In the real code, I have a few handfuls of different structs all with a void(void) member function that gets stored in ~10 million std::function<void(void)>.
Is there any way I can avoid memory being dynamically allocated when doing std::function<void(void)> func = std::bind(&MyCallBack::Fire, &cb); ? (Or otherwise assigning these member function to a std::function)
Unfortunately, allocators for std::function has been dropped in C++17.
Now the accepted solution to avoid dynamic allocations inside std::function is to use lambdas instead of std::bind. That does work, at least in GCC - it has enough static space to store the lambda in your case, but not enough space to store the binder object.
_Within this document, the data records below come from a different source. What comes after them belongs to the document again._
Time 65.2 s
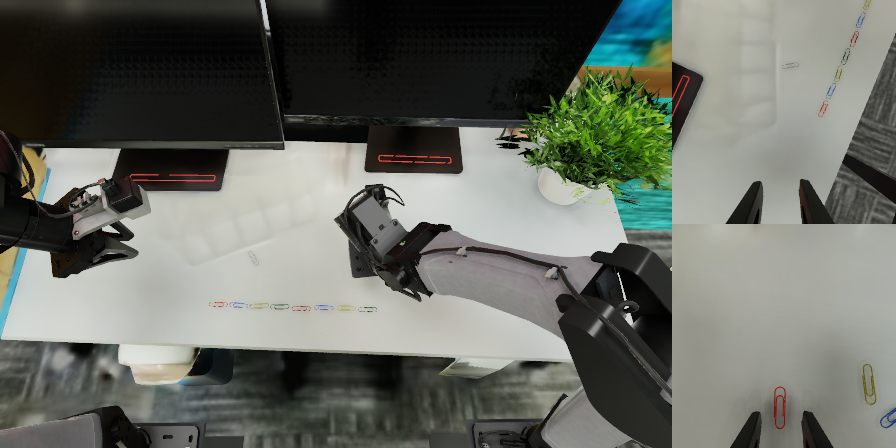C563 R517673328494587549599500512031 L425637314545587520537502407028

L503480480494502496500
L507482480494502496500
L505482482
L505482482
std::function<void()> func = [&cb]{ cb.Fire(); };
// sizeof lambda is sizeof(MyCallBack*), which is small enough
As a general rule, with most implementations, and with a lambda which captures only a single pointer (or a reference), you will avoid dynamic allocations inside std::function with this technique (it is also generally better approach as other answer suggests).
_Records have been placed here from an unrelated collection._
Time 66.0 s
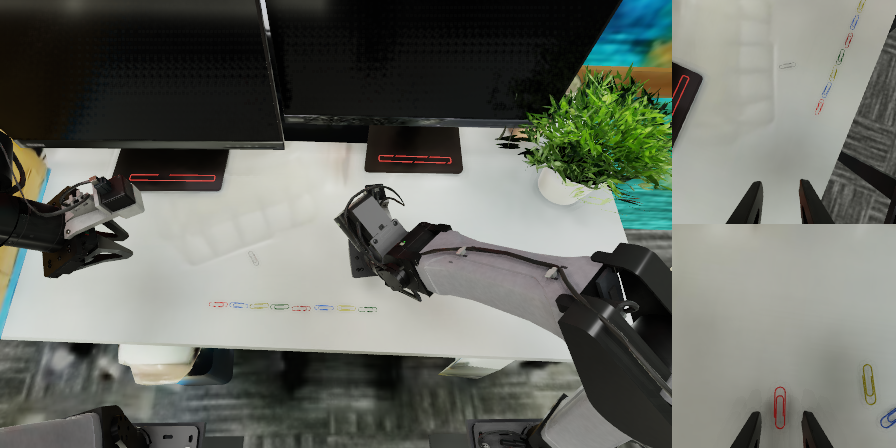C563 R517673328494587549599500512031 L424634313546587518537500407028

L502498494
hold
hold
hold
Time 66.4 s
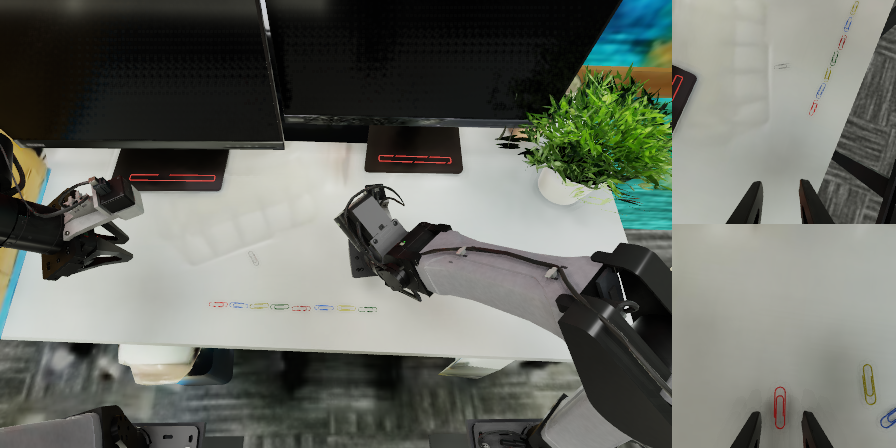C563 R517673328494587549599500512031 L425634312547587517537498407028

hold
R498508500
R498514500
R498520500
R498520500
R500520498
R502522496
Keep in mind, for that to work you need guarantee that this lambda will outlive the std::function. Obviously, it is not always possible, and sometime you have to capture state by (large) copy. If that happens, there is no way currently to eliminate dynamic allocations in functions, other than tinker with STL yourself (obviously, not recommended in general case, but could be done in some specific cases).
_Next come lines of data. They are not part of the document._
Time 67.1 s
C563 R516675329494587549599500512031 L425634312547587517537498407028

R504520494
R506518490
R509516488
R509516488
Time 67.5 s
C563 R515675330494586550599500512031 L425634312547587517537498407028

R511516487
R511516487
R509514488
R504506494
As an addendum to the already existent and correct answer, consider the following:
MyCallBack cb;
std::cerr << sizeof(std::bind(&MyCallBack::Fire, &cb)) << "\n";
auto a = [&] { cb.Fire(); };
std::cerr << sizeof(a);
This program prints 24 and 8 for me, with both gcc and clang. I don't exactly know what bind is doing here (my understanding is that it's a fantastically complicated beast), but as you can see, it's almost absurdly inefficient here compared to a lambda.
As it happens, std::function is guaranteed to not allocate if constructed from a function pointer, which is also one word in size. So constructing a std::function from this kind of lambda, which only needs to capture a pointer to an object and should also be one word, should in practice never allocate.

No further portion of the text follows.